Meine Faszination für die Geschichte und vor allem die Antike hat wohl auch dazu geführt, dass meine Ergüsse über die letzten beiden Addons zu The Old Republic einschlägig gefärbt waren. Der Allianzkommandant als Odoaker, der den letzten weströmischen Kaiser absetzte und sich zum König von Rom aufschwang. Meine Überlegungen dazu wie Zakuuls Zentralismus eine Führungskrise schuf, die dann lediglich von einem neuen Alleinherrscher gefüllt werden könnte. Ich liebe es, mir Dinge erklären zu können und mehr aus einer Geschichte herauslesen zu können. SWTOR bewegt sich in einem fiktiven Universum und doch kann man Vergleiche ziehen und Erklärungen aus unserer realen Geschichte auf dieses Universum anwenden. So wirkt die Ära nach 5.0 immens spannend, weil sie sich mit dem turbulenten Ende mancher römischer Dynastien vergleichen lässt. Ein Kaiser folgt auf den anderen, es gibt Bürgerkriege und Truppenverbände wechseln die Seiten, während nicht jeder neu ausgerufene Herrscher davon ausgehen kann dauerhaft anerkannt zu werden.

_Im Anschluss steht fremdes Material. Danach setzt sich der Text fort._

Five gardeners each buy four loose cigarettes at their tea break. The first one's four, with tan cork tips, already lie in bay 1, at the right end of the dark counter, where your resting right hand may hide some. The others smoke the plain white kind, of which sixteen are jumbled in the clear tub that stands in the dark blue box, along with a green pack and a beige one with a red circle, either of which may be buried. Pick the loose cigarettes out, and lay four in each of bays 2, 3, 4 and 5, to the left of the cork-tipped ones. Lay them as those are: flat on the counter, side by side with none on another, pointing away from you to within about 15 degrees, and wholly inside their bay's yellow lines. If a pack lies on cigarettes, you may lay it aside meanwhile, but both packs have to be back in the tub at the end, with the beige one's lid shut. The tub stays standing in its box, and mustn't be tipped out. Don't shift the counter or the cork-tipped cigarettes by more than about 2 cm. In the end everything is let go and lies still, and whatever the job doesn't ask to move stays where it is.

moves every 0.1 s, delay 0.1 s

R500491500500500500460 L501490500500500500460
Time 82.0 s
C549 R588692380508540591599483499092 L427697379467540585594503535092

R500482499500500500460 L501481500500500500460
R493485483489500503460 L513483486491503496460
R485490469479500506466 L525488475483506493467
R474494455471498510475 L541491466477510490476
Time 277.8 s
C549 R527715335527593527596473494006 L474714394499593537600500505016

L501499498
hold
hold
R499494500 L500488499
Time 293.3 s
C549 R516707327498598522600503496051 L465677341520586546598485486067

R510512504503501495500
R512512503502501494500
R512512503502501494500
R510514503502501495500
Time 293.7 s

Das Ewige Imperium kann ebenso zerfallen wie das Reich eines Alexanders. Und am Ende bekämpfen sich wieder zwei Großreiche wie Seleukiden und Ptolemäer, nur dass sie eben Republik und Sith-Imperium genannt werden. Ewige Kriege wie diese können sich jahrhundertelang hinziehen. Gebiete werden erobert, verloren, getauscht und gelegentlich taucht eine neue Bedrohung auf. Selbst innenpolitische Krisen führen nicht immer zum Untergang, sonst hätten die Parther und Sassaniden nie so lange gegen die verschiedenen Inkarnationen Roms durchgehalten. Selbst Rom erlebte ja Bürgerkriege, Invasionen und „Sonderreiche“. Nur wird The Old Republic leider nie zu einer Art Antike des Star Wars-Universums werden können, weil das Spiel samt seiner Inhalte als Teil der Legends gilt. Die Überlieferungen sind also unzuverlässig und vieles, wenn nicht sogar alles wird wohl gar erfunden sein. The Old Republic ist wenig mehr als Legends of the Old Republic, auch wenn das Kürzel LotOR wohl zu nahe an Lord of the Rings Online LotRO liegt.